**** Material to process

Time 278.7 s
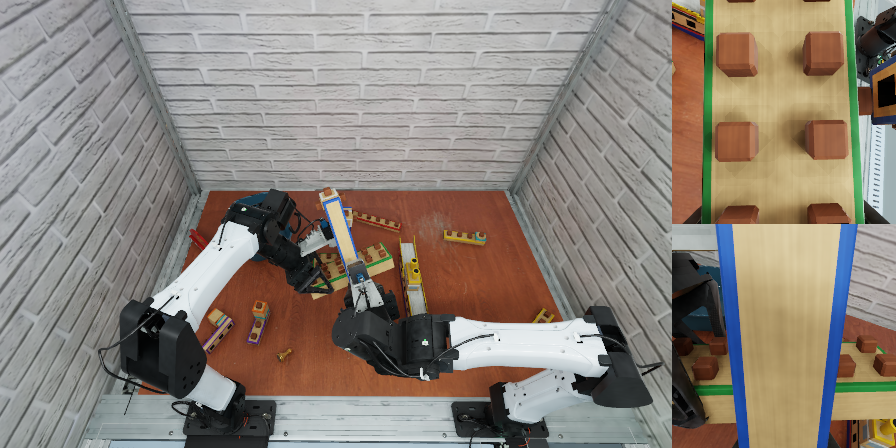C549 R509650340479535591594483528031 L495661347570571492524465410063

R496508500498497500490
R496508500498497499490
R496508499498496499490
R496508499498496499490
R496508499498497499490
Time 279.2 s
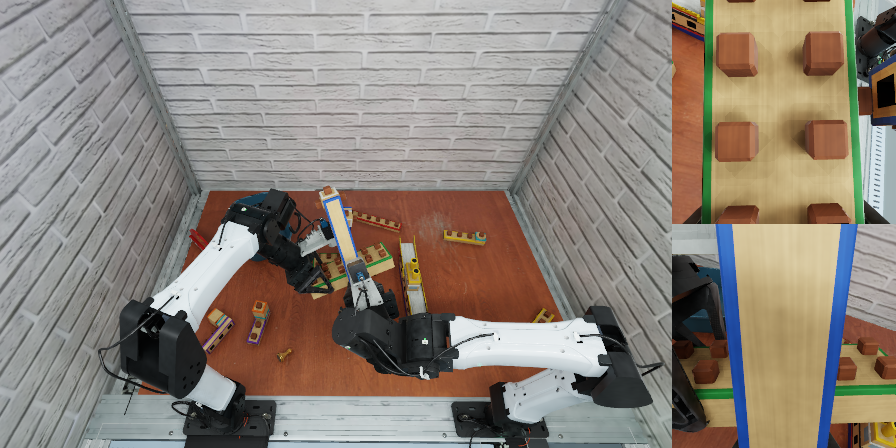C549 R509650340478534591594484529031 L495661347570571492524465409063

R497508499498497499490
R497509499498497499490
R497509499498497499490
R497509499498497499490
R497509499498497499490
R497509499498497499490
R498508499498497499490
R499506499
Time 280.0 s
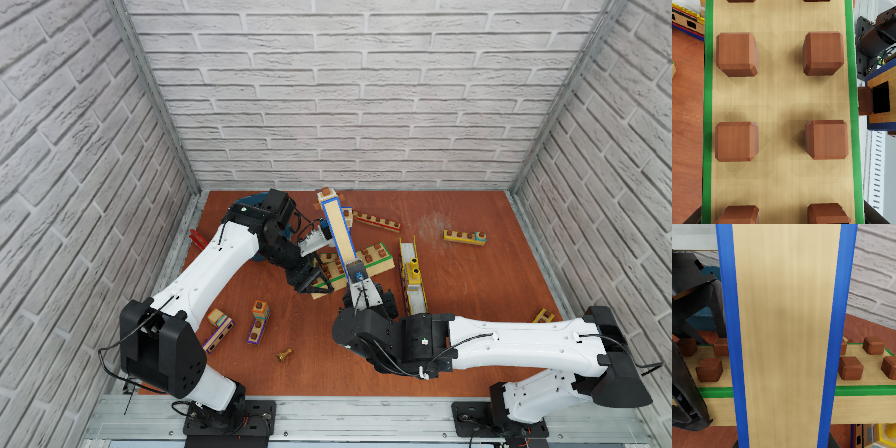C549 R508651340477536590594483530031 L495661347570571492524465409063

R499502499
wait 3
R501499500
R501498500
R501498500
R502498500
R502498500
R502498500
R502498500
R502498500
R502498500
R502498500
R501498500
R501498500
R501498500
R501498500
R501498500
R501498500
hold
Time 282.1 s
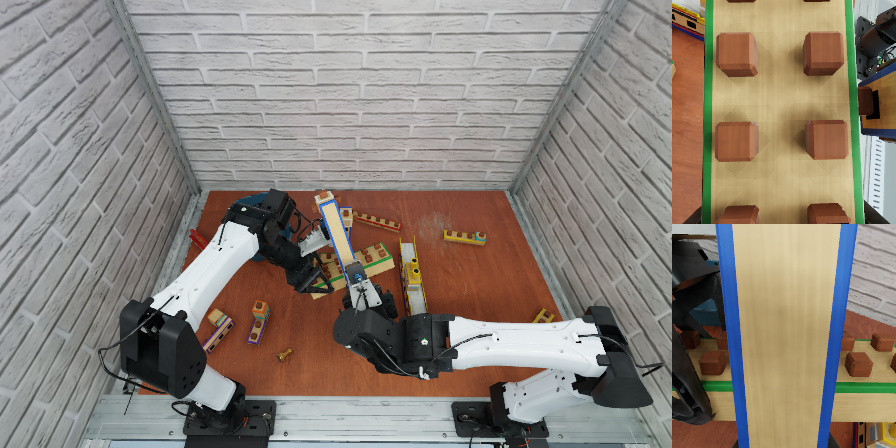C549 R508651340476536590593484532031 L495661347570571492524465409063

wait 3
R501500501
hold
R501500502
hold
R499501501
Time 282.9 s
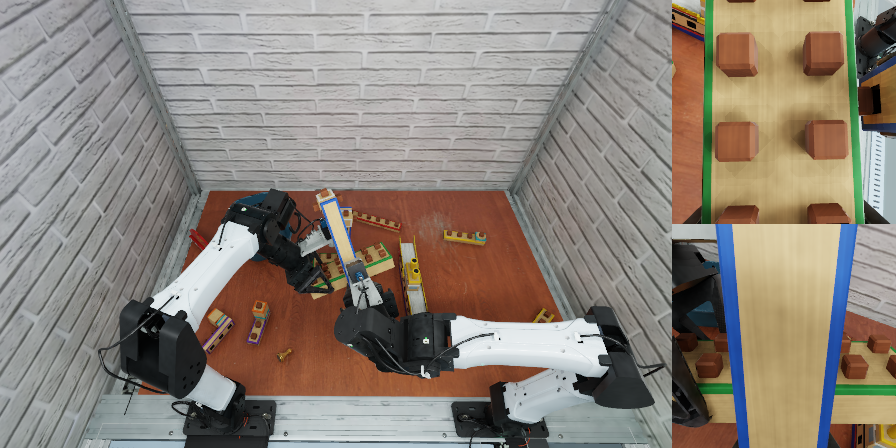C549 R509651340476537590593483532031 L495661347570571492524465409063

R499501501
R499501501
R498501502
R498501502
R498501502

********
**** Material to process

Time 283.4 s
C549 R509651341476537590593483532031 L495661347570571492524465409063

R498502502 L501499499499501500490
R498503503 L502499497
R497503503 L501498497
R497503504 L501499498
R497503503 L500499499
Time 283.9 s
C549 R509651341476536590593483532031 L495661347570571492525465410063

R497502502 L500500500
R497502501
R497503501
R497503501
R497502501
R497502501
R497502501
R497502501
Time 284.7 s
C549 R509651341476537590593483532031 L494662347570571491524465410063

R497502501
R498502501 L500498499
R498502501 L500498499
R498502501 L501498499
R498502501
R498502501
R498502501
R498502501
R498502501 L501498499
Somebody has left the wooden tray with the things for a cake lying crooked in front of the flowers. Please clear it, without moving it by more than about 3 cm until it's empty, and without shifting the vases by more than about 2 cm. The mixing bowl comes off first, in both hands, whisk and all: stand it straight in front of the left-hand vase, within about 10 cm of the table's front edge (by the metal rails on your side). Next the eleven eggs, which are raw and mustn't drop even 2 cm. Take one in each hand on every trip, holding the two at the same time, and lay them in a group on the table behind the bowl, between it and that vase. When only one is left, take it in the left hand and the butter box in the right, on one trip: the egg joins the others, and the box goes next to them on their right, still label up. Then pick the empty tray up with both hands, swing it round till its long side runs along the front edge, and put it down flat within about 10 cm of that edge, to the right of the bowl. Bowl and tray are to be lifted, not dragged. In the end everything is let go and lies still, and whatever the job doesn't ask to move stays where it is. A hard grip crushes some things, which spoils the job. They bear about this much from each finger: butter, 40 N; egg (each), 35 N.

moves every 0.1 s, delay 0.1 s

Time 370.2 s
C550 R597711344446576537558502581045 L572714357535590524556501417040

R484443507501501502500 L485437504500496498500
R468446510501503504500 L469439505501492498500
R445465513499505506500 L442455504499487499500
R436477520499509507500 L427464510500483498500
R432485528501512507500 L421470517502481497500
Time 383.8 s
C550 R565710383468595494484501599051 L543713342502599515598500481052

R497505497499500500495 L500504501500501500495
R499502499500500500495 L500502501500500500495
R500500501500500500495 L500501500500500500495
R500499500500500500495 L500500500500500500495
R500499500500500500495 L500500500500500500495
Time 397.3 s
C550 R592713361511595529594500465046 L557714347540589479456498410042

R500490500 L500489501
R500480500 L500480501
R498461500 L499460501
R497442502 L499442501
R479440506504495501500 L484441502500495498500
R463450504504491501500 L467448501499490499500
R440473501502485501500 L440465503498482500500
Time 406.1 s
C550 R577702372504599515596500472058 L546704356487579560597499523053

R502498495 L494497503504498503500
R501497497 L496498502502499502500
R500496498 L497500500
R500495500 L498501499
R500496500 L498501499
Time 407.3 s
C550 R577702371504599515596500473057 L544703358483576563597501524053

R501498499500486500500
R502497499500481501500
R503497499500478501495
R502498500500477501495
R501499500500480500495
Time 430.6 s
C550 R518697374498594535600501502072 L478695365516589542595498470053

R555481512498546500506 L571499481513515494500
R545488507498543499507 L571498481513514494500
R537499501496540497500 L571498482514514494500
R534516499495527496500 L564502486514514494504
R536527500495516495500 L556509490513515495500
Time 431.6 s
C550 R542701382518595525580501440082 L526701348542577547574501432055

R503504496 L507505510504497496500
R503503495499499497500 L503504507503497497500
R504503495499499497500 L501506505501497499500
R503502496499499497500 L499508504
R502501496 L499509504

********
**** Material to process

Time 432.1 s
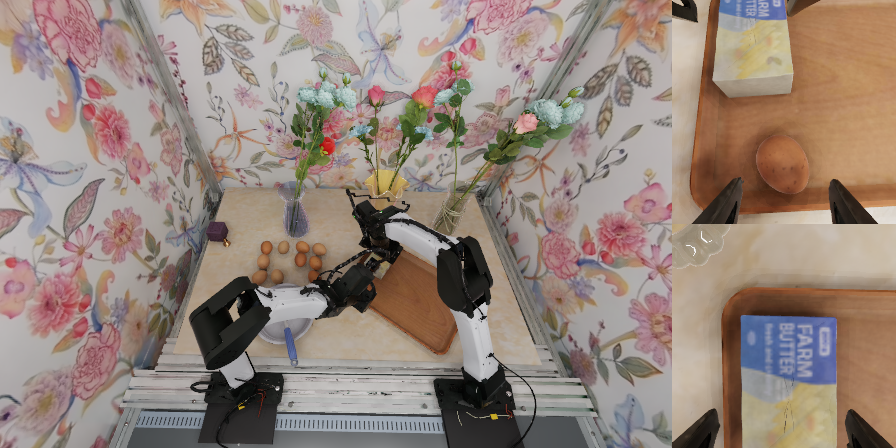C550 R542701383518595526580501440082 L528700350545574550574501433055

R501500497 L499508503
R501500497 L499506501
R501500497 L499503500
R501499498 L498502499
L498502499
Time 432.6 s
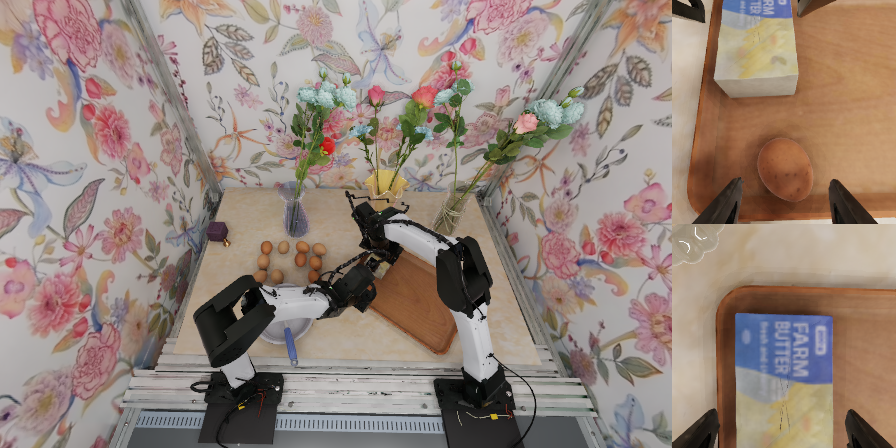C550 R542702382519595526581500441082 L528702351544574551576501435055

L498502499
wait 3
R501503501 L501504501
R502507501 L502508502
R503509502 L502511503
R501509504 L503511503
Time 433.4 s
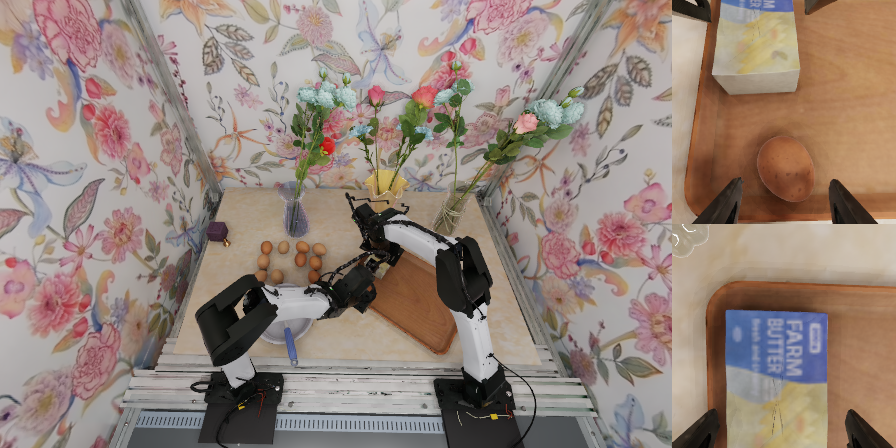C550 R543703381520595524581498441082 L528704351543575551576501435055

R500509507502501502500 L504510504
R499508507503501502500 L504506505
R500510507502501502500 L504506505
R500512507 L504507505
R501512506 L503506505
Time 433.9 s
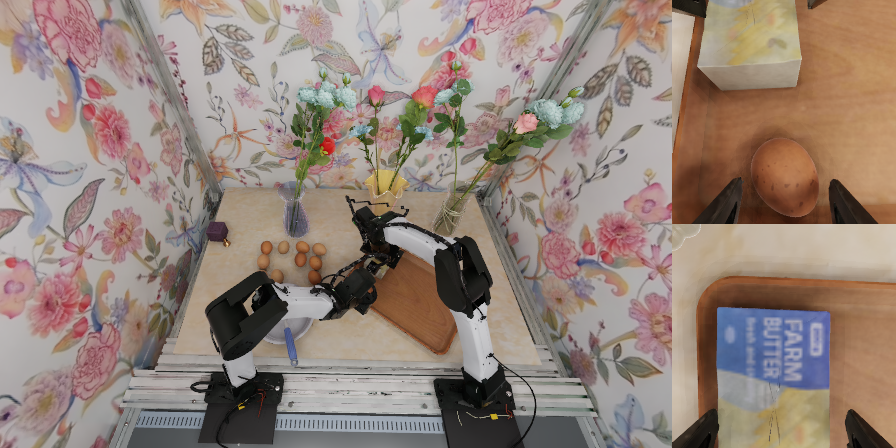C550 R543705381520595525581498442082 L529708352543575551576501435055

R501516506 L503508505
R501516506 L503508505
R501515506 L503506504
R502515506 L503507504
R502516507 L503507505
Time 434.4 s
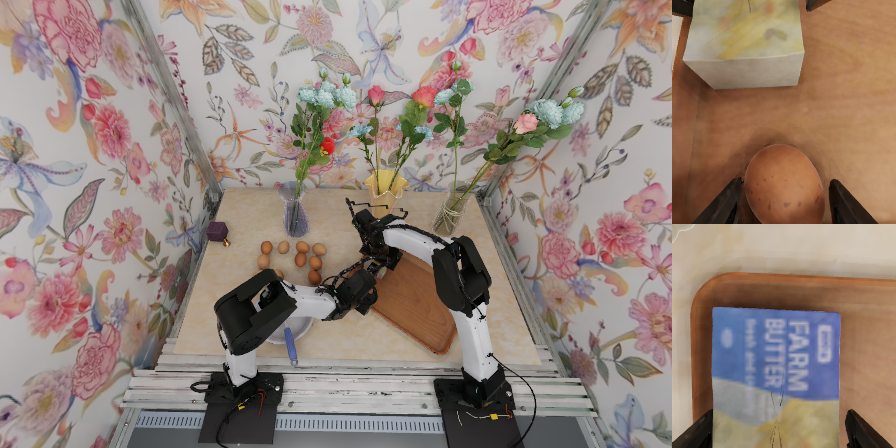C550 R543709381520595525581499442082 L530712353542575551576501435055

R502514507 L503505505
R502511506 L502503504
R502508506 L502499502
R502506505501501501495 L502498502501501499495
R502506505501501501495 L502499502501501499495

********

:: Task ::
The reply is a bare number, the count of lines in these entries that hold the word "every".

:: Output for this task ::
2